Like Puckett, Master Sgt. Murray also left her mark on the Corp’s history. Enlisting in the Marine Corps’ Reserve in 1943, Murray was the first woman to retire from the Marine Corps in 1972. During her career, the WWII veteran was stationed in London, Hawaii and Quantico, Virginia. Murray passed away Dec. 20, 2017, at age 100.
In his eight years of service, Rodriguez deployed twice to Iraq and earned more than a dozen personal service awards, including the Purple Heart. The Falls Church, Virginia, resident was assigned to 1st Battalion, 11th Marine Regiment, 1st Marine Division, I Marine Expeditionary Force, Camp Pendleton, California. Rodriguez died Aug. 23, 2010, at age 26 in Afghanistan.

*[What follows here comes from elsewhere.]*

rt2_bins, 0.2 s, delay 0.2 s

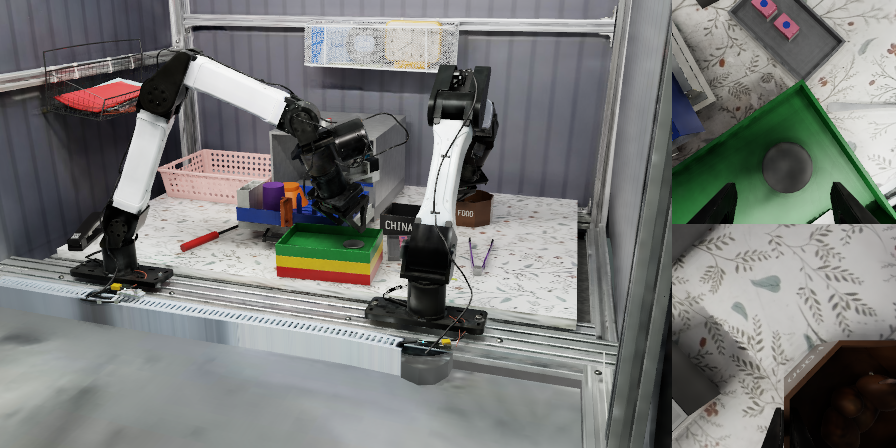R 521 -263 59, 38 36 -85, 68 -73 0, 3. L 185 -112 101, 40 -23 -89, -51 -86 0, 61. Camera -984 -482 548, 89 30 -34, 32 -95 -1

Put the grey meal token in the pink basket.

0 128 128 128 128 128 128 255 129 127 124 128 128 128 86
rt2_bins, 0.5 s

Photo by Lance Cpl. Dalton D. Hensler
Puckett, Murray and Rodriguez are among the 400,000 veterans from all services and their families who call the 624 acre cemetery their final resting place.
The wreath-laying ceremony took place during the days leading up to Marine Corps’ 244th birthday.
In his birthday message, Commandant of the Marine Corps Gen. David H. Berger reflected on “the legacy built by those who came before us and in carrying that legacy into the future.” Berger continued, “Since 1775, courageous Marines have answered the call to fight for freedom and shaped our reputation as the most feared fighting force the world has seen. Marines from each generation approached every battle with a lethal combination of versatility, perseverance and adaptability that has allowed us to prevail in any clime and place.”
Berger ended his message by saying, “[the birthday] is a day to look toward future battlefields, to prepare to uphold the distinguished warfighting legacy of our predecessors wherever our nation calls.”